CMBS Delinquency Rate Falls; Issuance Bounces Back
The commercial mortgage-backed securities delinquency rate continued to fall in October while issuance increased, said Trepp LLC and KBRA, New York.
“After two huge jumps in May and June, the [CMBS delinquency] rate has now declined for four consecutive months,” said Trepp Senior Managing Director Manus Clancy.
Clancy noted October’s CMBS delinquency rate equaled 8.28 percent, down 64 basis points from September. “The declines come with the same caveats we’ve noted before,” he said. “Some of the loans being identified as ‘current’ have come as a result of forbearances being granted and borrowers being authorized to use reserves to bring debt service payments up to date.”
Trepp estimated $30-plus billion in loans in the private market have been granted forbearances.
“The biggest decline in the delinquency rate came from hotel loans,” Clancy said, likely due to the high number of forbearances granted to that part of the market.
S&P Global Ratings, New York, reported 7.27 percent of all loans are in forbearance or have made a forbearance request that is currently in process.

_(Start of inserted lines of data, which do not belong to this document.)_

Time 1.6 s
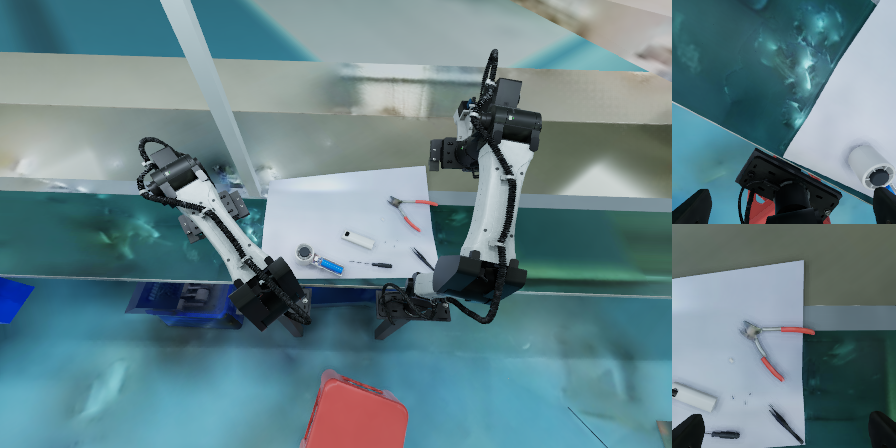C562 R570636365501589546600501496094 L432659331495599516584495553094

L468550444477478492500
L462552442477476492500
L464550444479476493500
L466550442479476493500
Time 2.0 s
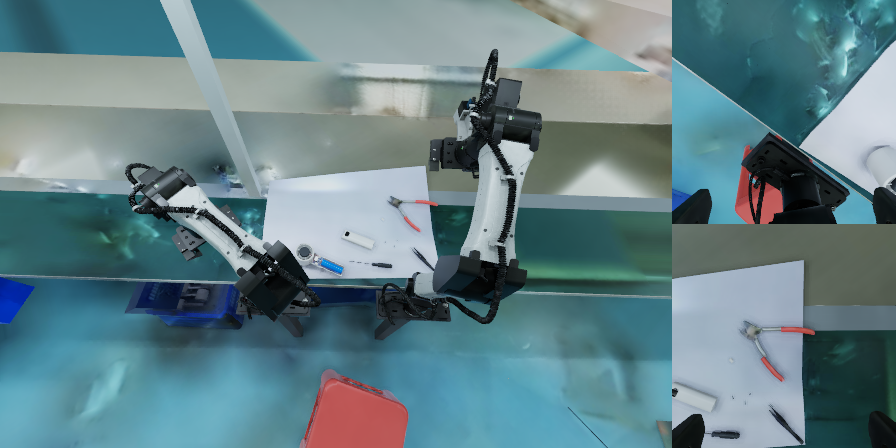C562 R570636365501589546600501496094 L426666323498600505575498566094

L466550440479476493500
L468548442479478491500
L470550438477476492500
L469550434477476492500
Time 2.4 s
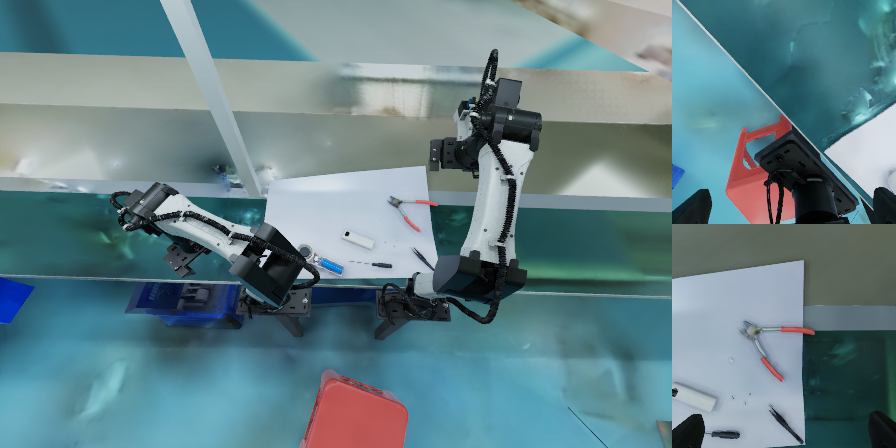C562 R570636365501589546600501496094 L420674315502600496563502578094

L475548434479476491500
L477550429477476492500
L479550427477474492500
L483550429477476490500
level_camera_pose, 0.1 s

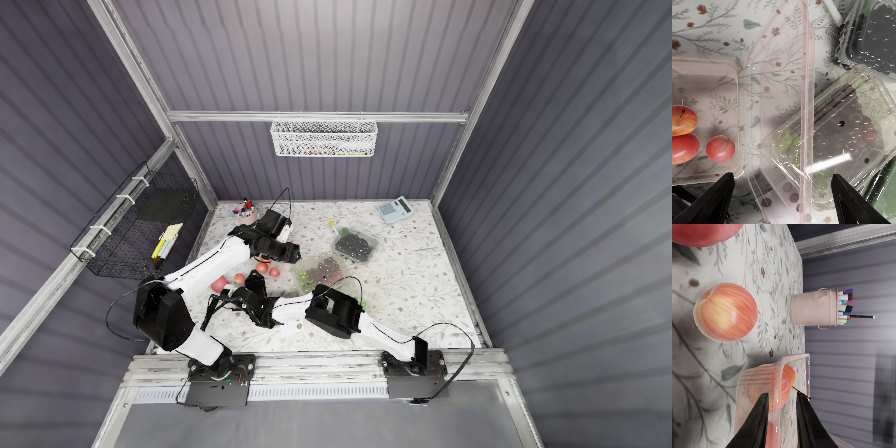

“Though the overall [CMBS] delinquency rate is down, the share of delinquent loans that are delinquent 60-plus days–that is, seriously delinquent–is 85 percent as grace period levels sharply receded over the last couple of months,” S&P said in its October SF Credit Brief. “Even though a percentage of 30-day delinquent loans were resolved and made current in the prior month, a growing share have transitioned to becoming seriously delinquent.”
Furthermore, 120-plus-day delinquent loans continue to increase sharply to more than $17 billion, S&P noted. This segment now accounts for nearly 40 percent of all delinquent loans.
Turning to new issuance, CMBS private-label pricing volume ended October at $6.1 billion, “a positive note in an otherwise somber year for new issuance,” KBRA said. Though October’s figure represented a 78 percent increase from September, year-to-date issuance stands at just over $45 billion, 35-plus percent lower than this time a year ago.
KBRA said up to 11 deals could launch in November including two or three conduits, three or four single-borrower transactions and four Freddie Mac K-Series deals.